PAII provides a basic Chart of Accounts for both Bed & Breakfast Inns and Country Inns in its Sixth Biennial Industry Study of Bed and Breakfast and Country Inns 1998 Operations, Marketing and Finances (the Study) on page 8. Both account names and a brief description are included. This is a great place to start if you are setting up your Chart of Accounts. If you already have your accounts established, this is a good resource to check on possible additions or how your current accounts compare. It will also make it easier in January 2001, when it will be time to participate in the 2000 Study, if your Chart of Accounts is similar to PAII's recommended list.

Our industry is not the only one that has some standardized accounts, so we can compare data and trends. The Uniform System of Accounts for the Lodging Industry is a classification system still in use, developed by the New York and American Hotel & Motel Associations in 1926. The key to your success, however, comes after the Chart is established. Revenues and Expenses must be correctly coded and inputted. Then you must take the time to review the accounts, look at variances and figure out why changes have happened.

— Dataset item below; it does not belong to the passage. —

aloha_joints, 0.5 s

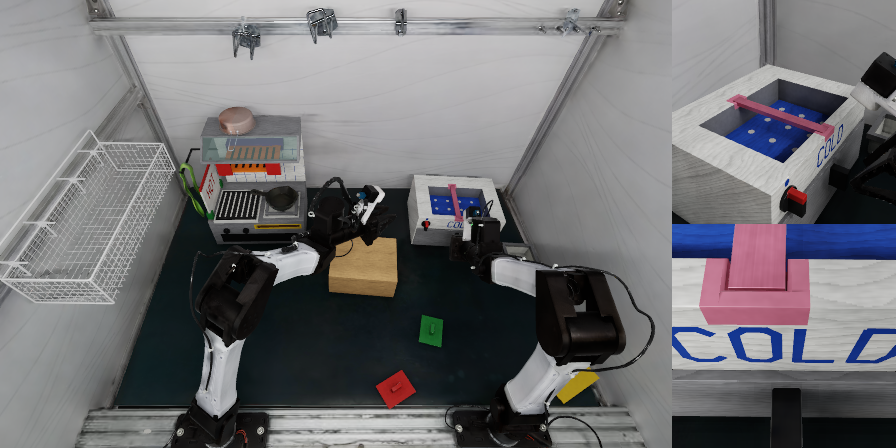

Beware of the catchall accounts of "Other Income" and "Miscellaneous Expenses." Rather than thinking carefully about what account an item should go in or establish a new account or sub-account, it is quick and easy to just dump it in the "Other/Miscellaneous" account. However, virtually no one can remember just what he or she put in those accounts.

There was a disturbing trend in the 1998 Study, which saw a growing increase in Other Income and a significant increase in Miscellaneous Expenses. For Accountants this is a "red flag" for hiding inappropriate expenses, an inadequate Chart of Accounts or laziness in identifying and correctly inputting revenues and expenses. The 1998 Study showed an increase in Miscellaneous Expenses from one percent of total expenses in 1996 to as high as 3 to 4 percent in 1998. Budgeting one percent of your expenses to Miscellaneous is generous. I would encourage budgeting no more than $100 per year on a budget as high as a $250,000. Because when the money is in "Miscellaneous and Other," you are in poor control of your expenses.

Once your Chart of Accounts is set up, it is not cast in stone. Changes can be made and the best time is at the start of your new fiscal year. Most accounting software will allow you to see and print reports that compare your accounts month-to-month, year-to-date, actual-to-budget and last year-to-this year, plus a number of custom reports. It is with this data, that you can start to make comparisons on how your business is doing, what is up and what is down. It allows you to think about the variances and compare your inn to others in the industry by looking at the figures in the Study, by size, location, year in business and more.

An excellent article about how to use the Study data is in the Study itself on page 9, Lodging Analysis: How to Benefit from the 1998 Bed and Breakfast/Country Inn Industry Study by Robert Mandelbaum.

Other than knowing how much you actually have in your business checking account, knowing and using your Chart of Accounts is the next key in managing all the financial aspects of your business. Take the time to code and input entries correctly. Use these tools to make your inn even more successful this year.

Hugh Daniels has over 17 years of innkeeping experience and has degrees in Accounting and Business. He currently is the Vice President and General Manager of Rocky Mountain Inns (formerly Utah Inns), which provides management and consulting services to our industry. Hugh also was the innkeeper member of the 1998 Study team.